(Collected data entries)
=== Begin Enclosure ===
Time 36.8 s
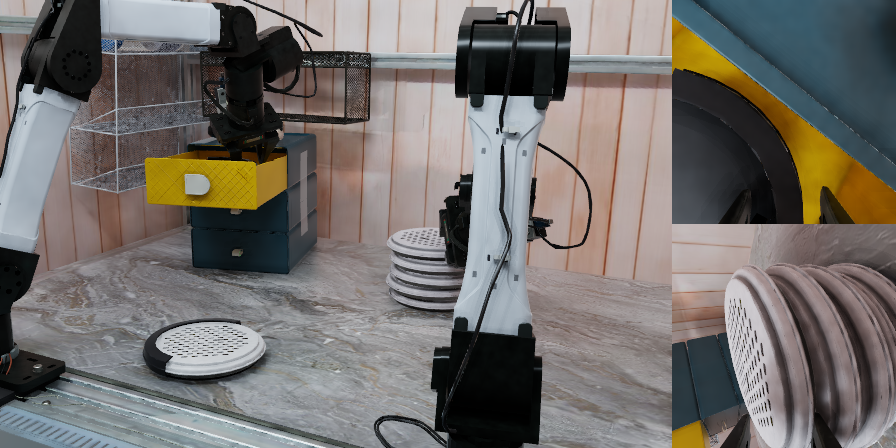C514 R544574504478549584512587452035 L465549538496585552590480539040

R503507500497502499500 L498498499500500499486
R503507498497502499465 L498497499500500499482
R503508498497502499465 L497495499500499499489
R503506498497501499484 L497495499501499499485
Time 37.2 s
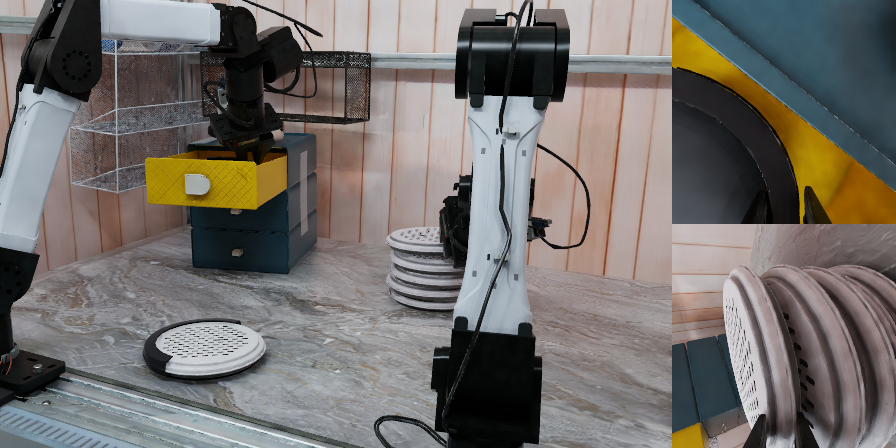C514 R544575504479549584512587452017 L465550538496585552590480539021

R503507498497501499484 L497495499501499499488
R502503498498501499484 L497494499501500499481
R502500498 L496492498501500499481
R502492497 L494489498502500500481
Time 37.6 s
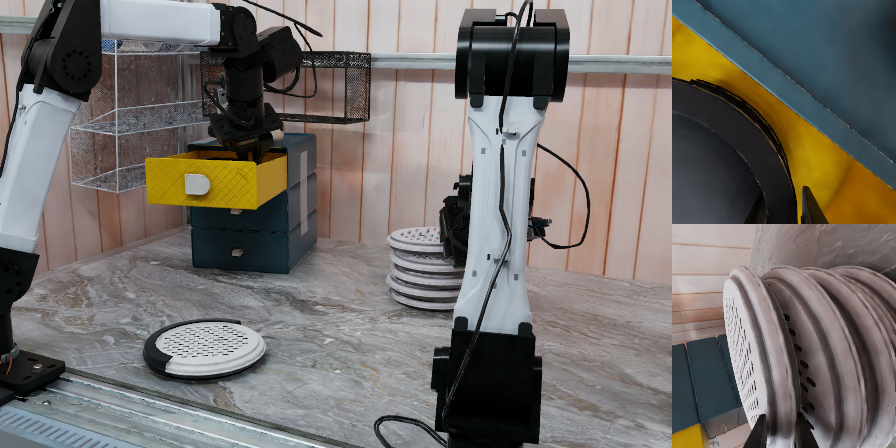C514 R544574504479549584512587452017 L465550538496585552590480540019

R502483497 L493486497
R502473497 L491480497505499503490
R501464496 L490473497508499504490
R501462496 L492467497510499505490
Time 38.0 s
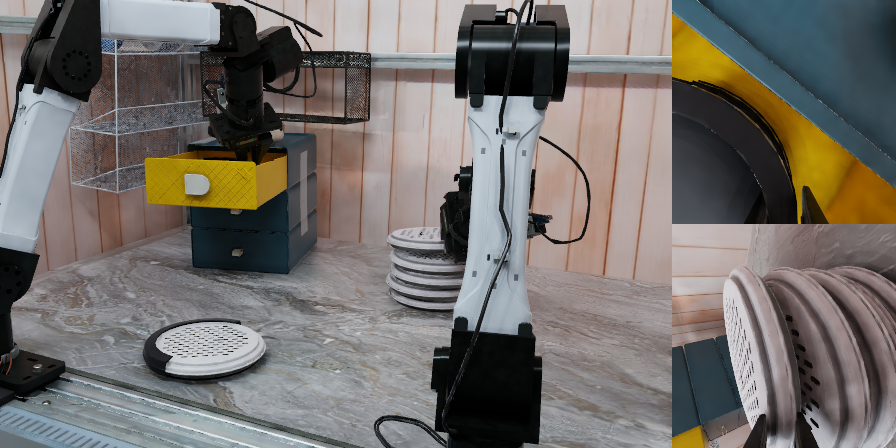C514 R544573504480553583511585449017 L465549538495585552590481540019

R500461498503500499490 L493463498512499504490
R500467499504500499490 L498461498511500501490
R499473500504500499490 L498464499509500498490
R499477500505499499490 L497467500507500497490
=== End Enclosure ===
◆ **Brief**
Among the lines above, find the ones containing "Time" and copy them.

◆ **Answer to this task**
Time 36.8 s
Time 37.2 s
Time 37.6 s
Time 38.0 s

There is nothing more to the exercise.